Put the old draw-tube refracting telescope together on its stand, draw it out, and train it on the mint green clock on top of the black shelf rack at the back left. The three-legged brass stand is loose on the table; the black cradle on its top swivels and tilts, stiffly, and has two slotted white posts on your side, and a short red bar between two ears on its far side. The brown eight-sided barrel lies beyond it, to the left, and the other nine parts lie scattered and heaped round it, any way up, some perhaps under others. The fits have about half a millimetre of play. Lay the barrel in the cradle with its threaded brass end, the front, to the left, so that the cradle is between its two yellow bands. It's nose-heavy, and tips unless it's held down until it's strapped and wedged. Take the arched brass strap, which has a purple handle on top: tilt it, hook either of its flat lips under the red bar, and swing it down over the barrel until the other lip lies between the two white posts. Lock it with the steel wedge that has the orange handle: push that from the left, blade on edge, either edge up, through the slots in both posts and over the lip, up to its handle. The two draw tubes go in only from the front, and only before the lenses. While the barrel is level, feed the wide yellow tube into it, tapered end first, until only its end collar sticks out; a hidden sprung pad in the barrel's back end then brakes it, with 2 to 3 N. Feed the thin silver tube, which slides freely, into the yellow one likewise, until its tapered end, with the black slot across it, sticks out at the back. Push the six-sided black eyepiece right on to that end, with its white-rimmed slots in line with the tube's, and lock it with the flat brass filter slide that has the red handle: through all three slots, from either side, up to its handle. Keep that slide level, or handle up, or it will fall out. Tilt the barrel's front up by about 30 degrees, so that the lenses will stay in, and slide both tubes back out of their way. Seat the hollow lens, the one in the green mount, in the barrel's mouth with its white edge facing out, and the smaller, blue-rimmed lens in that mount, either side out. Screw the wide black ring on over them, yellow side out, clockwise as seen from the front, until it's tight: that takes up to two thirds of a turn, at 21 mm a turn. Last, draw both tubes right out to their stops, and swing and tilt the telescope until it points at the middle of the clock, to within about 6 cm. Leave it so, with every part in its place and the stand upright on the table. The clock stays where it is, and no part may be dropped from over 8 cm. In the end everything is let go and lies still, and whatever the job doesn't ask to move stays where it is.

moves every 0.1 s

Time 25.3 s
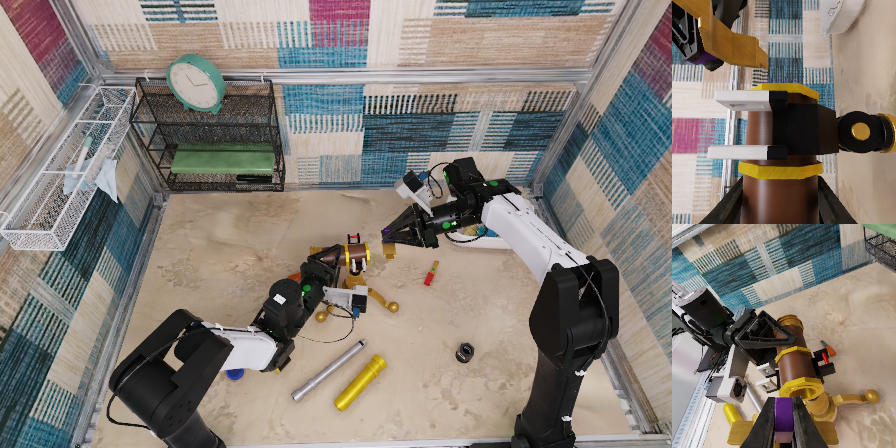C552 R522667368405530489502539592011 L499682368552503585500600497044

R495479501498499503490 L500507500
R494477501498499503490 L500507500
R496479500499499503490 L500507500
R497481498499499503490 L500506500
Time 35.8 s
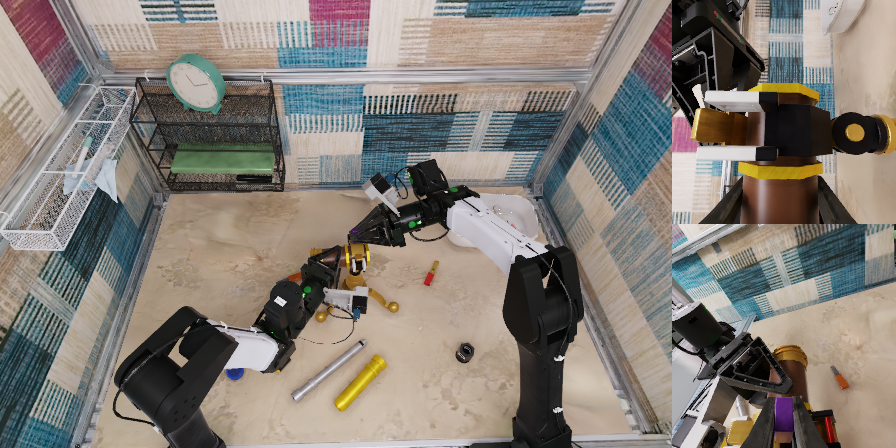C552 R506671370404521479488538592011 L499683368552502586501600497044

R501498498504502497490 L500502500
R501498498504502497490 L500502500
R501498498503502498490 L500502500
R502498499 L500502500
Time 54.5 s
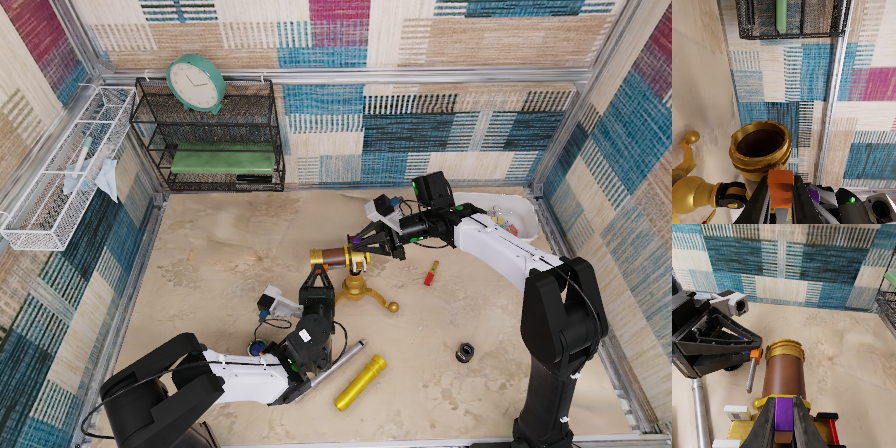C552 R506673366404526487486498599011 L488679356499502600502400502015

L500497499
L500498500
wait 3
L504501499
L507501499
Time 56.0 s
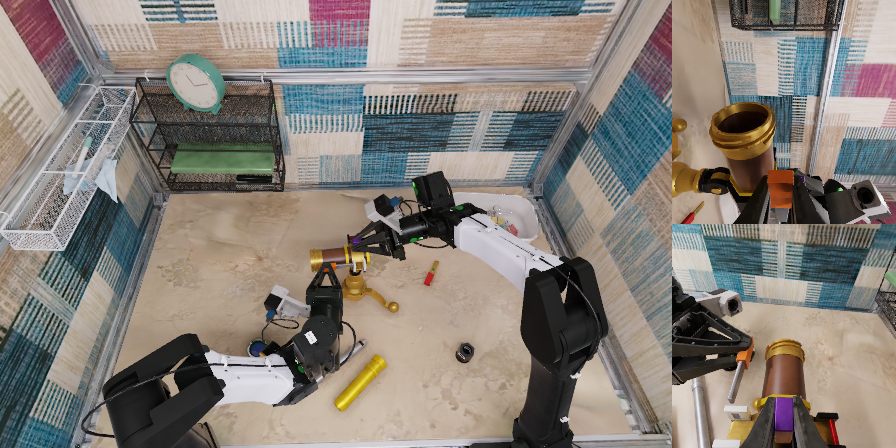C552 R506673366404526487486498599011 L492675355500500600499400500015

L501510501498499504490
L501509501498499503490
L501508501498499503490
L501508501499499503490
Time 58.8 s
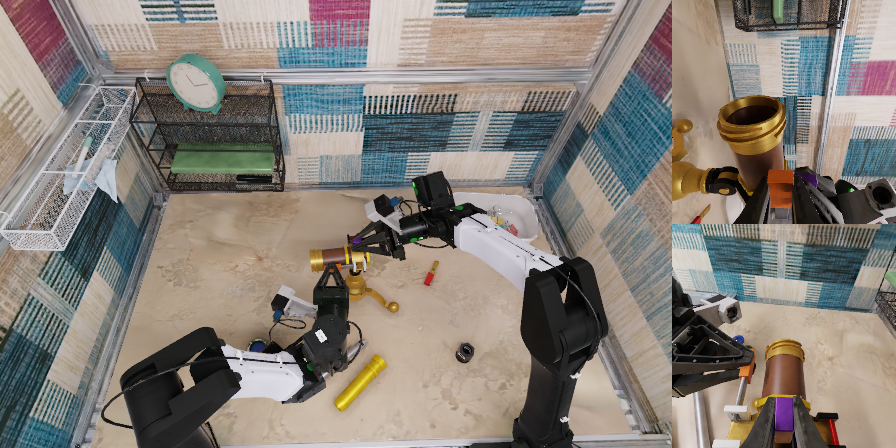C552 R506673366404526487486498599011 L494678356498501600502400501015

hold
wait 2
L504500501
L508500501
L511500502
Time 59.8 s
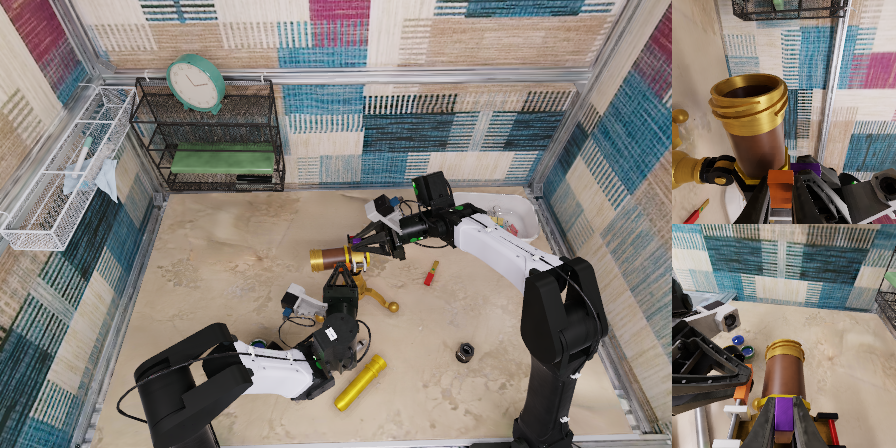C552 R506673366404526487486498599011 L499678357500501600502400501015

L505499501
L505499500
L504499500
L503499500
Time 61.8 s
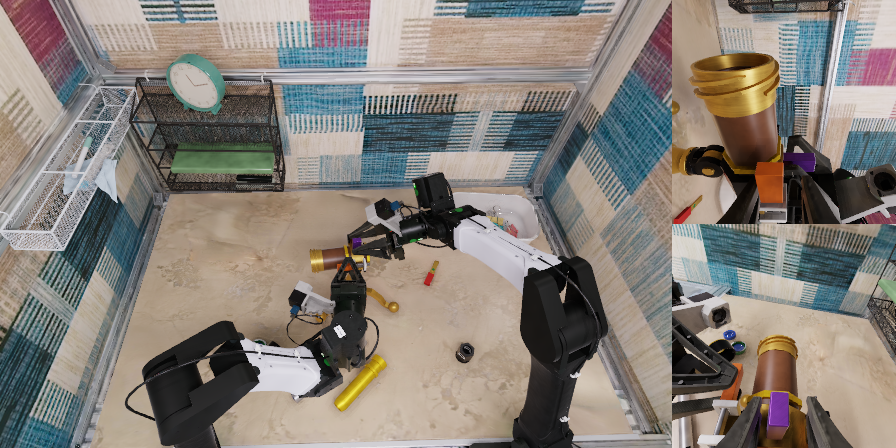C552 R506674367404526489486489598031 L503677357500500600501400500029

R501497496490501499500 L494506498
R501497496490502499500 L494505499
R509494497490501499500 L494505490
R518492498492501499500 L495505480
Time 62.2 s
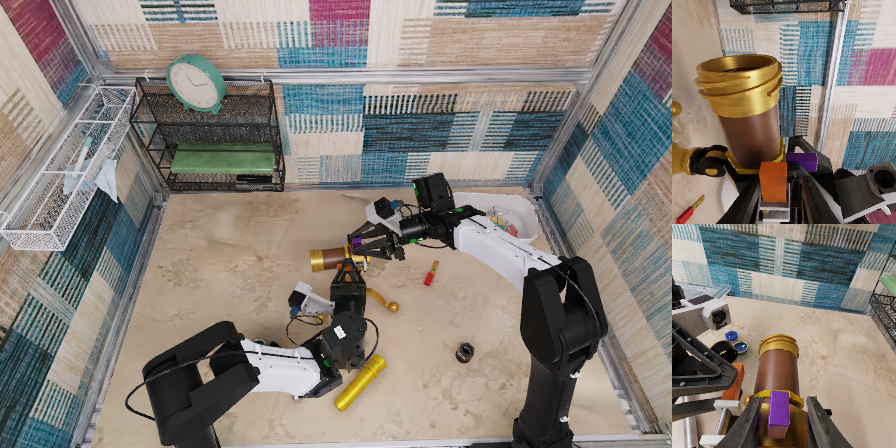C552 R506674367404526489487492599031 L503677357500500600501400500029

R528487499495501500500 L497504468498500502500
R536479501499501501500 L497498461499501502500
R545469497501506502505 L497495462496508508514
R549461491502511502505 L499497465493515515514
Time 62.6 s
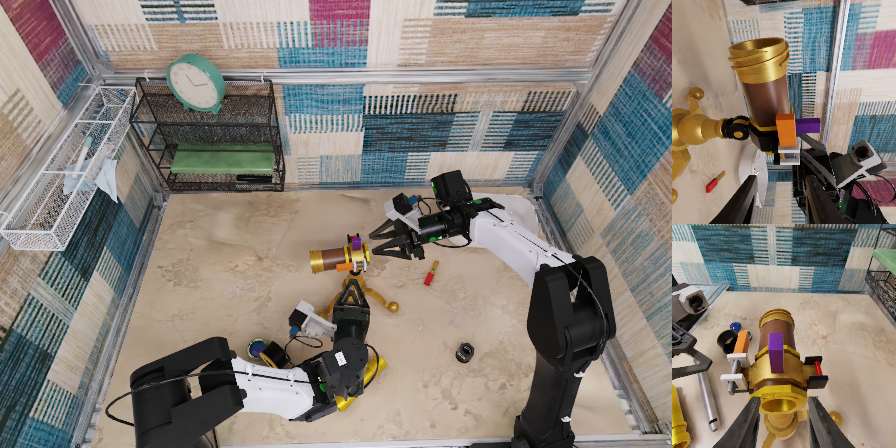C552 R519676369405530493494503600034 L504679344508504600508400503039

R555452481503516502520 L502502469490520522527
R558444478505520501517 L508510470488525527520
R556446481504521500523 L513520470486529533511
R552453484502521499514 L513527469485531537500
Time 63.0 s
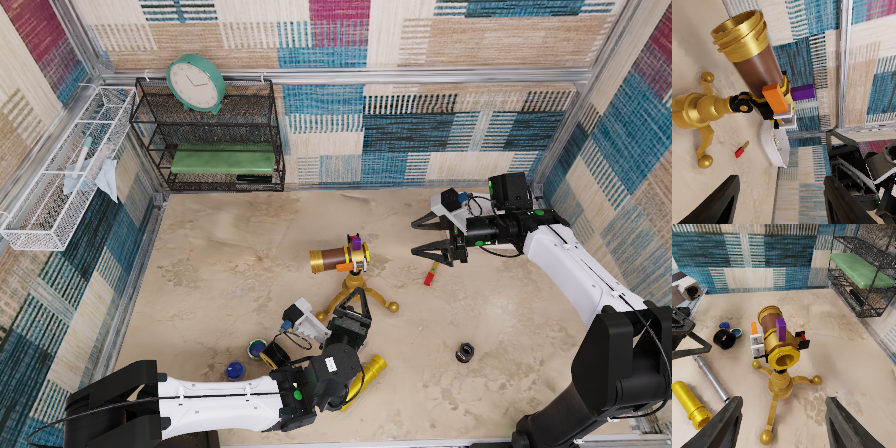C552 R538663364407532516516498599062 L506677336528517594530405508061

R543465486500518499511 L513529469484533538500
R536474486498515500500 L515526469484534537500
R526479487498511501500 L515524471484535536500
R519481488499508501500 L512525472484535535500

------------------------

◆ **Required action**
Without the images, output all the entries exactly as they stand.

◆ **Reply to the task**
Put the old draw-tube refracting telescope together on its stand, draw it out, and train it on the mint green clock on top of the black shelf rack at the back left. The three-legged brass stand is loose on the table; the black cradle on its top swivels and tilts, stiffly, and has two slotted white posts on your side, and a short red bar between two ears on its far side. The brown eight-sided barrel lies beyond it, to the left, and the other nine parts lie scattered and heaped round it, any way up, some perhaps under others. The fits have about half a millimetre of play. Lay the barrel in the cradle with its threaded brass end, the front, to the left, so that the cradle is between its two yellow bands. It's nose-heavy, and tips unless it's held down until it's strapped and wedged. Take the arched brass strap, which has a purple handle on top: tilt it, hook either of its flat lips under the red bar, and swing it down over the barrel until the other lip lies between the two white posts. Lock it with the steel wedge that has the orange handle: push that from the left, blade on edge, either edge up, through the slots in both posts and over the lip, up to its handle. The two draw tubes go in only from the front, and only before the lenses. While the barrel is level, feed the wide yellow tube into it, tapered end first, until only its end collar sticks out; a hidden sprung pad in the barrel's back end then brakes it, with 2 to 3 N. Feed the thin silver tube, which slides freely, into the yellow one likewise, until its tapered end, with the black slot across it, sticks out at the back. Push the six-sided black eyepiece right on to that end, with its white-rimmed slots in line with the tube's, and lock it with the flat brass filter slide that has the red handle: through all three slots, from either side, up to its handle. Keep that slide level, or handle up, or it will fall out. Tilt the barrel's front up by about 30 degrees, so that the lenses will stay in, and slide both tubes back out of their way. Seat the hollow lens, the one in the green mount, in the barrel's mouth with its white edge facing out, and the smaller, blue-rimmed lens in that mount, either side out. Screw the wide black ring on over them, yellow side out, clockwise as seen from the front, until it's tight: that takes up to two thirds of a turn, at 21 mm a turn. Last, draw both tubes right out to their stops, and swing and tilt the telescope until it points at the middle of the clock, to within about 6 cm. Leave it so, with every part in its place and the stand upright on the table. The clock stays where it is, and no part may be dropped from over 8 cm. In the end everything is let go and lies still, and whatever the job doesn't ask to move stays where it is.

moves every 0.1 s

Time 25.3 s
C552 R522667368405530489502539592011 L499682368552503585500600497044

R495479501498499503490 L500507500
R494477501498499503490 L500507500
R496479500499499503490 L500507500
R497481498499499503490 L500506500
Time 35.8 s
C552 R506671370404521479488538592011 L499683368552502586501600497044

R501498498504502497490 L500502500
R501498498504502497490 L500502500
R501498498503502498490 L500502500
R502498499 L500502500
Time 54.5 s
C552 R506673366404526487486498599011 L488679356499502600502400502015

L500497499
L500498500
wait 3
L504501499
L507501499
Time 56.0 s
C552 R506673366404526487486498599011 L492675355500500600499400500015

L501510501498499504490
L501509501498499503490
L501508501498499503490
L501508501499499503490
Time 58.8 s
C552 R506673366404526487486498599011 L494678356498501600502400501015

hold
wait 2
L504500501
L508500501
L511500502
Time 59.8 s
C552 R506673366404526487486498599011 L499678357500501600502400501015

L505499501
L505499500
L504499500
L503499500
Time 61.8 s
C552 R506674367404526489486489598031 L503677357500500600501400500029

R501497496490501499500 L494506498
R501497496490502499500 L494505499
R509494497490501499500 L494505490
R518492498492501499500 L495505480
Time 62.2 s
C552 R506674367404526489487492599031 L503677357500500600501400500029

R528487499495501500500 L497504468498500502500
R536479501499501501500 L497498461499501502500
R545469497501506502505 L497495462496508508514
R549461491502511502505 L499497465493515515514
Time 62.6 s
C552 R519676369405530493494503600034 L504679344508504600508400503039

R555452481503516502520 L502502469490520522527
R558444478505520501517 L508510470488525527520
R556446481504521500523 L513520470486529533511
R552453484502521499514 L513527469485531537500
Time 63.0 s
C552 R538663364407532516516498599062 L506677336528517594530405508061

R543465486500518499511 L513529469484533538500
R536474486498515500500 L515526469484534537500
R526479487498511501500 L515524471484535536500
R519481488499508501500 L512525472484535535500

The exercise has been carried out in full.